¿Qué es el aparejo ortodóntico?
Los frenos ortodónticos externos, conocidos comúnmente como headgear, son dispositivos diseñados para guiar el crecimiento de la mandíbula y la alineación de los dientes en los niños. Su objetivo es corregir maloclusiones como el sobrejet, la sobremordida y la mordida cruzada, que pueden afectar la función masticatoria, la pronunciación y la autoestima. Este texto explica qué es, qué tipos existen, cómo se utilizan, qué beneficios y riesgos conllevan, y qué cuidados y estrategias pueden facilitar el curso del tratamiento.
Propósito y funcionamiento
El headgear ortodóntico funciona ejerciendo una presión suave y sostenida sobre los dientes y el maxilar para influir en el desarrollo óseo. Al actuar sobre la estructura en formación, ayuda a alinear los huesos de la cara con el posicionamiento de los dientes permanentes. Este tipo de tratamiento es especialmente útil cuando la maloclusión se debe, en parte, al crecimiento descoordinado de la mandíbula y al anclaje dental que no se puede corregir solo con bráques o alineadores interiores.
Con el headgear se buscan correcciones en varios patrones de mordida. En concreto, puede ayudar a resolver:
- Overjet (mandíbula superior que sobresale o dientes frontales superiores que se proyectan sobre los inferiores de forma excesiva).
- Overbite (superposición excesiva de los dientes superiores sobre los inferiores).

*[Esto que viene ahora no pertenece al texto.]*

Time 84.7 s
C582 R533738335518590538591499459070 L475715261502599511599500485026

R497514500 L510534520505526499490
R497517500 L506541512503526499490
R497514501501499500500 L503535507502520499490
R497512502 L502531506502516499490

- Underbite (dientes inferiores que sobresalen por delante de los superiores).
Tipos de freno ortodóntico externo
Existen principalmente dos modelos utilizados para corregir problemas de mordida en combinación con otros tratamientos ortodónticos, y cada uno se adapta a las necesidades específicas de crecimiento dental y de la estructura facial. Los dispositivos pueden emplearse con o sin la ayuda de brackets, según el plan de tratamiento.
- Freno cervical: Este tipo de freno se aplica a la parte posterior de los dientes superiores y se conecta a una barra o aro que rodea el cuello mediante una correa o cabestrillo. La presión que genera ayuda a contener el crecimiento del maxilar superior, favoreciendo un reposicionamiento relativo respecto a la mandíbula inferior. Es útil para corregir un overjet o un overbite cuando el maxilar superior tiende a avanzar demasiado.

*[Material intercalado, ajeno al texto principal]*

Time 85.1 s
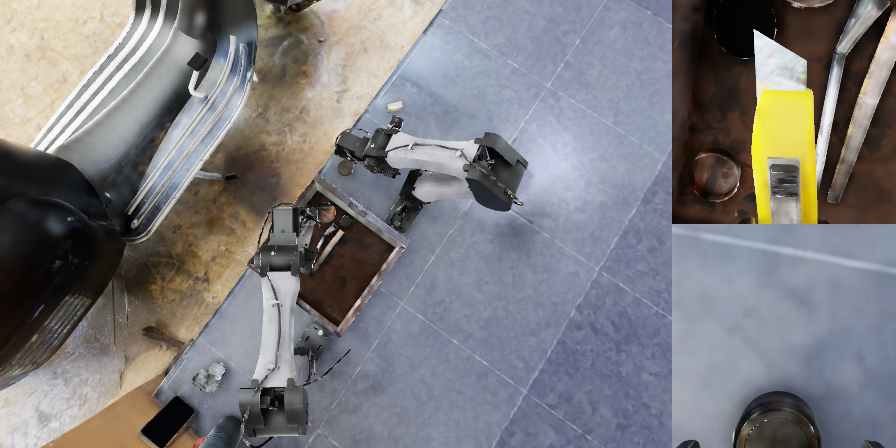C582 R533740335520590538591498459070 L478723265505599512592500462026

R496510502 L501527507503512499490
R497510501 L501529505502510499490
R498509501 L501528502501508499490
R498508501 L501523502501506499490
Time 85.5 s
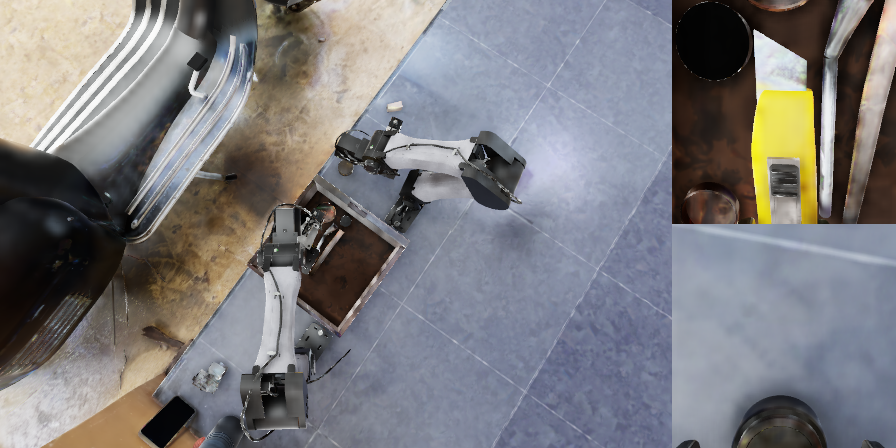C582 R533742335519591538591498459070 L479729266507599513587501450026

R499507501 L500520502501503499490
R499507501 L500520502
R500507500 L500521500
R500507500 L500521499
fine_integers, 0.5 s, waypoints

- Freno de alto tiraje: Similar al cervical, pero con una configuración que incluye dos tiras o correas: una que se ubica en la parte posterior de la cabeza y otra que se sitúa en la parte superior. Este diseño facilita una acción de tracción más dirigida hacia atrás y hacia arriba del maxilar superior, asistiendo a corregir tanto el overjet como el overbite cuando es necesario. Puede ser especialmente útil en niños con crecimiento facial activo.
- Freno de tracción inversa: Este freno está orientado a corregir una mordida cruzada o underbite mediante la tracción del maxilar superior hacia delante. Generalmente consta de un marco vertical colocado delante de la cara, sostenido por un pabellón frontal y una copa en la barbilla. Un alambre o armazón que se ajusta a los dientes superiores posteriores se extiende desde el marco para desplazar el maxilar superior hacia adelante. Este tipo se usa cuando la mandíbula inferior ha crecido de forma desproporcionada respecto a la superior.
Alternativas y consideraciones
En la actualidad existen alternativas que pueden reducir o evitar el uso de frenos externos en ciertos casos. Entre ellas se encuentran:
- Alineadores transparentes: Son férulas removibles que cubren los dientes y generan fuerzas graduales para alinear la dentadura. En casos de desalineamiento leve o moderado, pueden ser una opción más estética y socialmente aceptable que los frenos externos.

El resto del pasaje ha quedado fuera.